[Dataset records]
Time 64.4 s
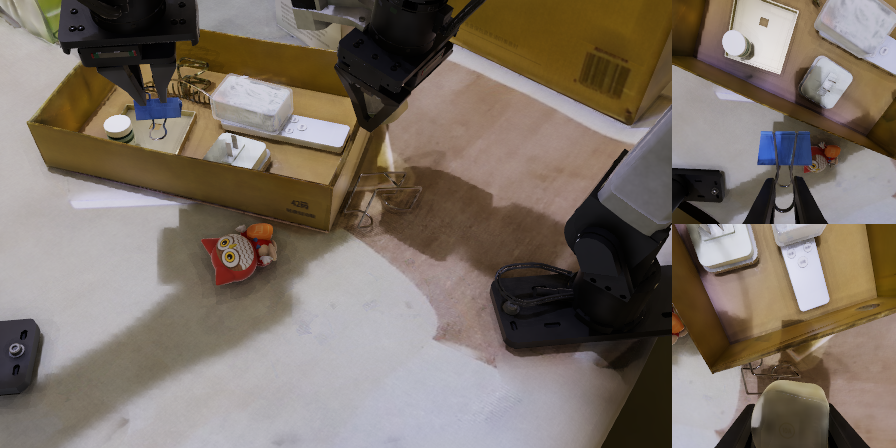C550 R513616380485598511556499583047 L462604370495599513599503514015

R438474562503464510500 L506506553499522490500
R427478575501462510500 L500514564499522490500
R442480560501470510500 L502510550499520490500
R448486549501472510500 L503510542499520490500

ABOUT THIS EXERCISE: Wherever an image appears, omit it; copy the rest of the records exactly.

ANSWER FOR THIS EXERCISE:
Time 64.4 s
C550 R513616380485598511556499583047 L462604370495599513599503514015

R438474562503464510500 L506506553499522490500
R427478575501462510500 L500514564499522490500
R442480560501470510500 L502510550499520490500
R448486549501472510500 L503510542499520490500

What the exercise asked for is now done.